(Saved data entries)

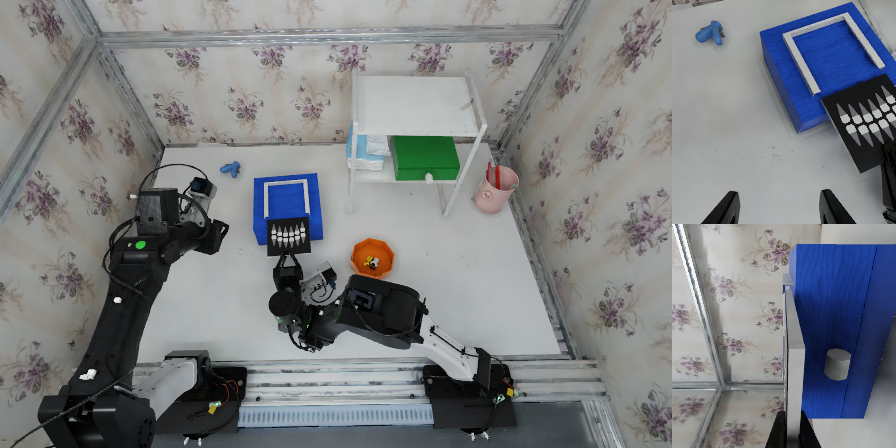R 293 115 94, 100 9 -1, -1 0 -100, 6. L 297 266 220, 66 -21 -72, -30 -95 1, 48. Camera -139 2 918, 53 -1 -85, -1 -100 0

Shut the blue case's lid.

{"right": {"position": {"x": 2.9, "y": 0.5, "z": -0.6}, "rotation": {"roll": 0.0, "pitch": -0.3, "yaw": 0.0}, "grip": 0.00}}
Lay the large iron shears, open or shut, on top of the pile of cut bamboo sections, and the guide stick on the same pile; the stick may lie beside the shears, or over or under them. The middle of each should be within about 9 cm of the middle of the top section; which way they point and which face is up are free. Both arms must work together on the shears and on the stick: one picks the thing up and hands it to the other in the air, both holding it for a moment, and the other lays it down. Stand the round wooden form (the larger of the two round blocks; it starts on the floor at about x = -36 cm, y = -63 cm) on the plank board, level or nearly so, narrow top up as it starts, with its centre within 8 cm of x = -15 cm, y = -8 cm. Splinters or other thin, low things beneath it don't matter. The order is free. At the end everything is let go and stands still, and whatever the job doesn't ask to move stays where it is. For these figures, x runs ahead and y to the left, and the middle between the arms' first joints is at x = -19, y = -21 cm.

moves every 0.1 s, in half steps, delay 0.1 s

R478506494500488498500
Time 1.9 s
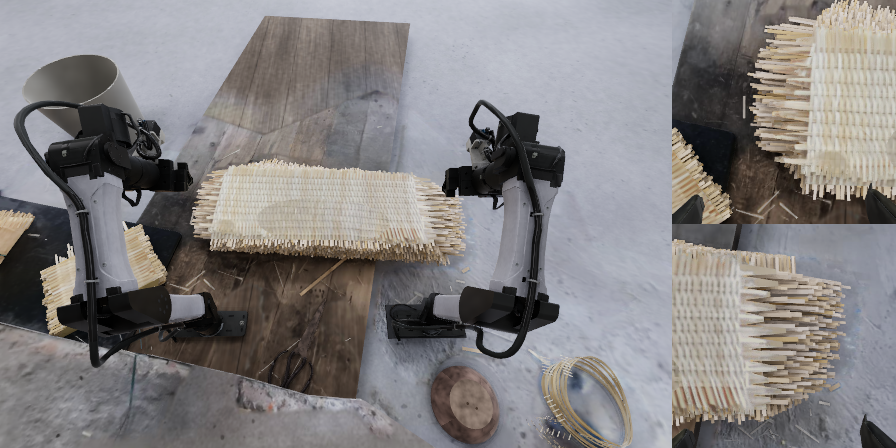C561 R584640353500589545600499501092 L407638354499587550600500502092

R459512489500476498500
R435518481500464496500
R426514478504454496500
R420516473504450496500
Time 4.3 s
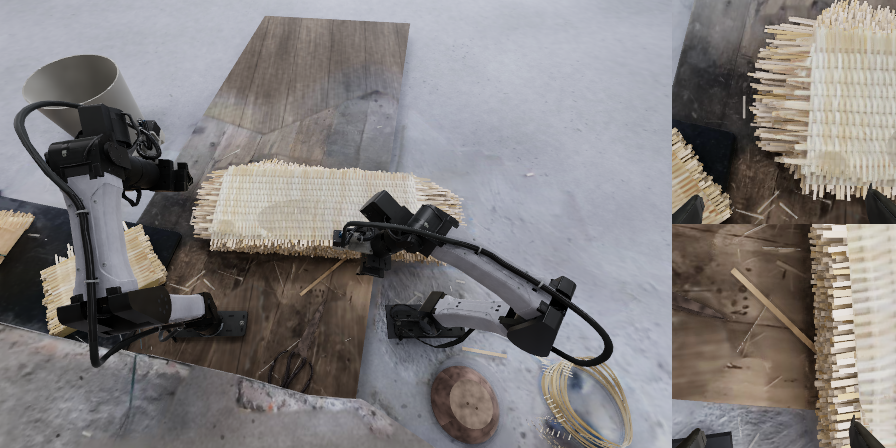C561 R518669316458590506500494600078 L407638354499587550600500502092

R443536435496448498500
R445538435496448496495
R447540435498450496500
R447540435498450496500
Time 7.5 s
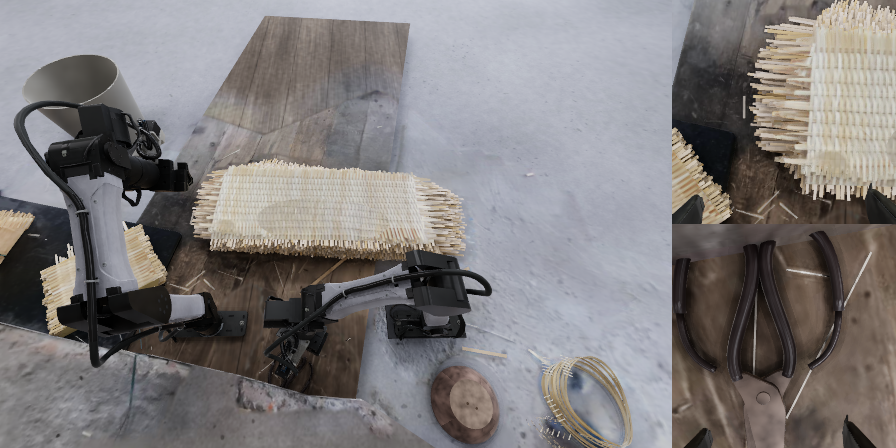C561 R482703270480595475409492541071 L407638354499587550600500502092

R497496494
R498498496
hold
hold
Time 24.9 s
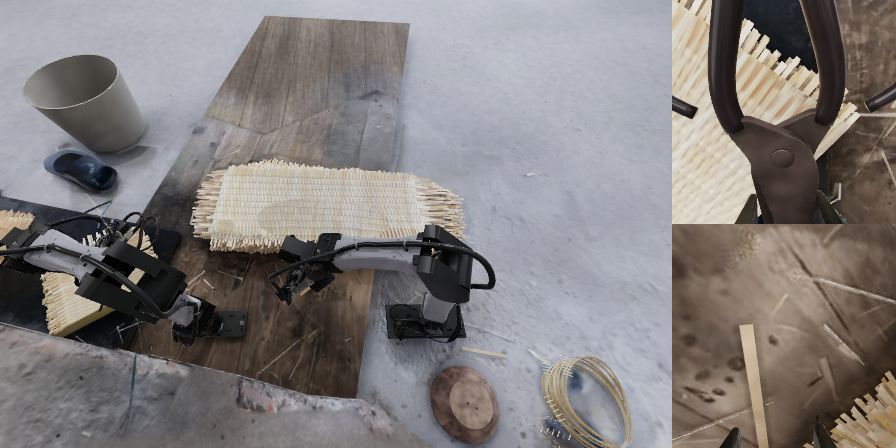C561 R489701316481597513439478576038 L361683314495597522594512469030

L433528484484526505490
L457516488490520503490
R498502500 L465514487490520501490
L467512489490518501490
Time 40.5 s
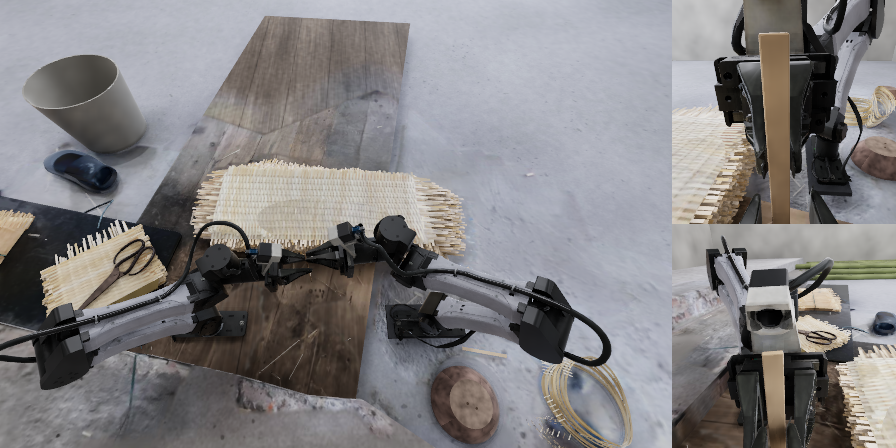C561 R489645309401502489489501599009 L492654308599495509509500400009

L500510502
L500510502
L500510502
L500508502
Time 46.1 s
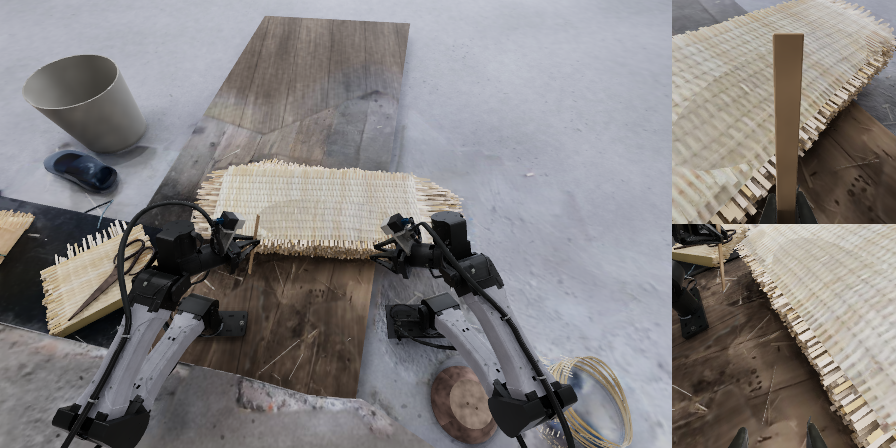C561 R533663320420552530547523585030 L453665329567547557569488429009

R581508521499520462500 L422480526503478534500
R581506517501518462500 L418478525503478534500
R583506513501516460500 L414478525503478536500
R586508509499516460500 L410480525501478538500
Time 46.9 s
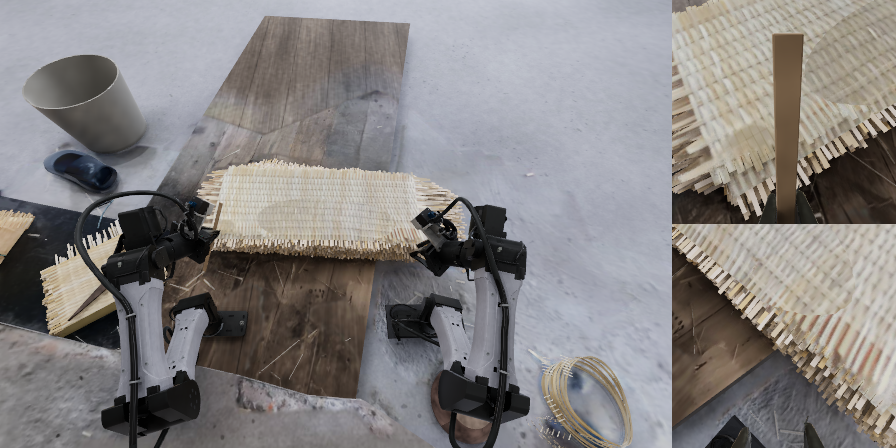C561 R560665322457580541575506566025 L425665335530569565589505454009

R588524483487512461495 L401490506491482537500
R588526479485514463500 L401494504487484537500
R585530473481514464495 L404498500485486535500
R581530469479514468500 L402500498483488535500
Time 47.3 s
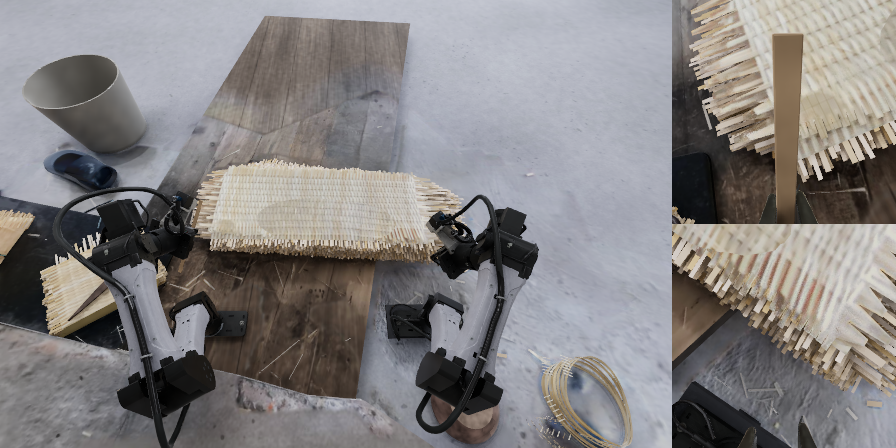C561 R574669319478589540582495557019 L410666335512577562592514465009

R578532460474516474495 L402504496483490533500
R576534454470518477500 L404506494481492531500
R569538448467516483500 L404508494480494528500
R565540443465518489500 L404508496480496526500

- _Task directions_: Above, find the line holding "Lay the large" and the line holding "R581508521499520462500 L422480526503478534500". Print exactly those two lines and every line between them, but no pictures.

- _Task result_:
Lay the large iron shears, open or shut, on top of the pile of cut bamboo sections, and the guide stick on the same pile; the stick may lie beside the shears, or over or under them. The middle of each should be within about 9 cm of the middle of the top section; which way they point and which face is up are free. Both arms must work together on the shears and on the stick: one picks the thing up and hands it to the other in the air, both holding it for a moment, and the other lays it down. Stand the round wooden form (the larger of the two round blocks; it starts on the floor at about x = -36 cm, y = -63 cm) on the plank board, level or nearly so, narrow top up as it starts, with its centre within 8 cm of x = -15 cm, y = -8 cm. Splinters or other thin, low things beneath it don't matter. The order is free. At the end everything is let go and stands still, and whatever the job doesn't ask to move stays where it is. For these figures, x runs ahead and y to the left, and the middle between the arms' first joints is at x = -19, y = -21 cm.

moves every 0.1 s, in half steps, delay 0.1 s

R478506494500488498500
Time 1.9 s
C561 R584640353500589545600499501092 L407638354499587550600500502092

R459512489500476498500
R435518481500464496500
R426514478504454496500
R420516473504450496500
Time 4.3 s
C561 R518669316458590506500494600078 L407638354499587550600500502092

R443536435496448498500
R445538435496448496495
R447540435498450496500
R447540435498450496500
Time 7.5 s
C561 R482703270480595475409492541071 L407638354499587550600500502092

R497496494
R498498496
hold
hold
Time 24.9 s
C561 R489701316481597513439478576038 L361683314495597522594512469030

L433528484484526505490
L457516488490520503490
R498502500 L465514487490520501490
L467512489490518501490
Time 40.5 s
C561 R489645309401502489489501599009 L492654308599495509509500400009

L500510502
L500510502
L500510502
L500508502
Time 46.1 s
C561 R533663320420552530547523585030 L453665329567547557569488429009

R581508521499520462500 L422480526503478534500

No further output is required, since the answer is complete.